Maybe that's why we are seeing so many remakes. Can you believe we will have a third version of "Invasion of the Body Snatchers"? I actually liked the first one (OK - not on par with "Ben Hur" or even "Jaws" but fun to watch) and the second one su**ed big time but why a third? Is there no imaginatrion left ?
My all time favorites:
African Queen (story)
Shane (photography, sound track)
Magnificent Seven (Story, sound track)
Patton (acting, sound track)
Naked Prey (photography, story)
Star Wars (story, special effects)
Sound of Music (story, sound track)
Sweet Charity, (photography)
Josey Whales (story)
Saving Private Ryan (acting, realism)
TV mini series with James Garner chasing the Indian gone bad. Don't remember the name but it was so violent I still can't imagine how it got on TV.
:::That's not good as we all know how the corporate mind works, cut the big dollar and risky ventures, i.e. focus on the low budget trash.:::
Except Hollywood, which (I agree) DOES make low budget trash---but mega-budget crap STILL keeps oozing out their collective exit-ports.
One of these days Hollywood is gonna figure out that it all starts with a good STORY, and no amount of FX, big-name actors, marketing crappola, or anything else they can dream of will subtitute for STORY.
March of the Penguins cost what, $8 million? A lot of $$$ for a doc, and most of that budget probably neccessary because of the extreme location / special equipment / time involved in the shoot, but it's a story about PENGUINS and it's (already?) the 2nd-grossing doc of all time. Thing is, it's a GOOD story, even if it is true and concerns a bunch of penguins. Not an FX in sight, no car crashes, no stupid catch phrases (no penguin spouting "This time it's PERSONAL!"), not much sex (just a quick glimpse of Mr. Penguin doin' his natural-born thang), and perhaps best of all, not even any HUMANS to clutter things up.
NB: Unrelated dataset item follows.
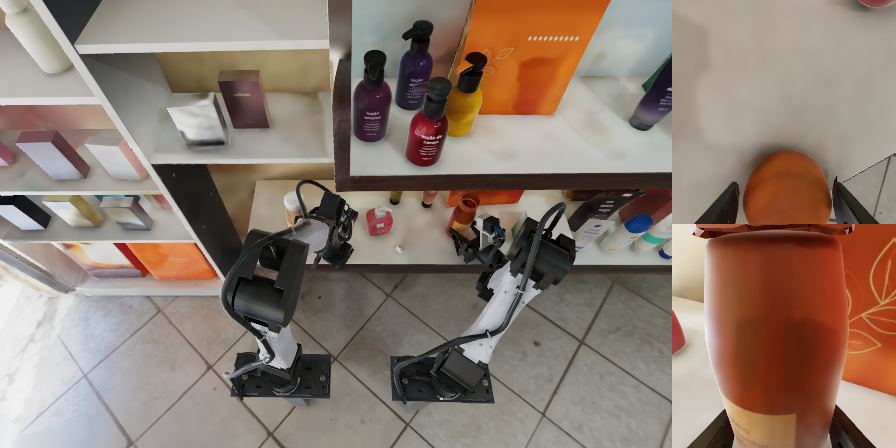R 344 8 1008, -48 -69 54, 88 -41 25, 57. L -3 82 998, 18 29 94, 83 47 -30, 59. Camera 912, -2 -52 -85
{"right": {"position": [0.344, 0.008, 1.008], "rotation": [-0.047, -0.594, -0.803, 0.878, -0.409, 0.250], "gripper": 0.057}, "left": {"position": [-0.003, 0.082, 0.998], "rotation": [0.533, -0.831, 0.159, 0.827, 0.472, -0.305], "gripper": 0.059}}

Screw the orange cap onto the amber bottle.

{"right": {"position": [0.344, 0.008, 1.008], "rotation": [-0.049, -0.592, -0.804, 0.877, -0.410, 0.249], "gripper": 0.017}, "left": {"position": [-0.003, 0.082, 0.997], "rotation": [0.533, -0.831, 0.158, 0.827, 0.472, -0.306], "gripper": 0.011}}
Anytime all anyone cares about is max profit, most of what gets produced is shit.
people's taste's are chaing too. When jaws was around you had a handful of TV channels & the movies. Now you've got hundreds of channels, dvd released ~6 months after theature release (this is why most people don't go to movies anymore IMHO. Hollywood shot themselves in the foot on this one), video games with better stories then movies (and interactive).
it's no wonder people going to movies are dying. People want new & better & the big screen is providing old & same. TV is the same way, especially with DVD releases. Whose going to watch syndicated TV with 15 minutes of commercials if they can buy the season on DVD for ~$50-80?
I don't think Intolerance was a hit. Griffith made it to apologize for his genuine box office smash Birth of a Nation which was fantastically successful.
I read in an entertainment article, think it was attorney Mark Litwak, that the central demographic used by the major studios for greenlighting a project is the viewing preferences of the sixteen-year-old American boy. That's the group said to be generating the most movie theatre ticket sales now. The obvious problem is that if you're going to give films enormous budgets, you make the film's content captive to the single issue of ticket sales.
'Course if you're selling rather than buying, there's always Europe...and India....
I think there is a shortage of World class, Larger than life Actors.. There are some Brilliant films out there though...War of the Worlds I hope will become a classic...riveting Film..
I think there is a shortage of World class, Larger than life Actors.
Interesting. My wife and I were talking about this very thing yesterday. What Mark says is sad, but true. As was mentioned above, there is a dearth of "world class" scripts, too.
Personally, I was extremely disappointed in the WOTW remake. SS should really have known better. Special effects do not a movie make (look at "Lost in Space" - great effects - Worst picture I've seen in a theater ever).
"The three biggest reason I've stopped going to the movies are:
1. Too expensive.
2. Small screens.
3. Rude/noisy audience members."
Don't forget that a lot of the crap coming out of Hollywood are remakes of some of the best films of all times, and thay have yet to improve on anyone.
It seems that threr are no more original ideas for films in Hollywood, or at least no one with the balls to take a chance on an original idea.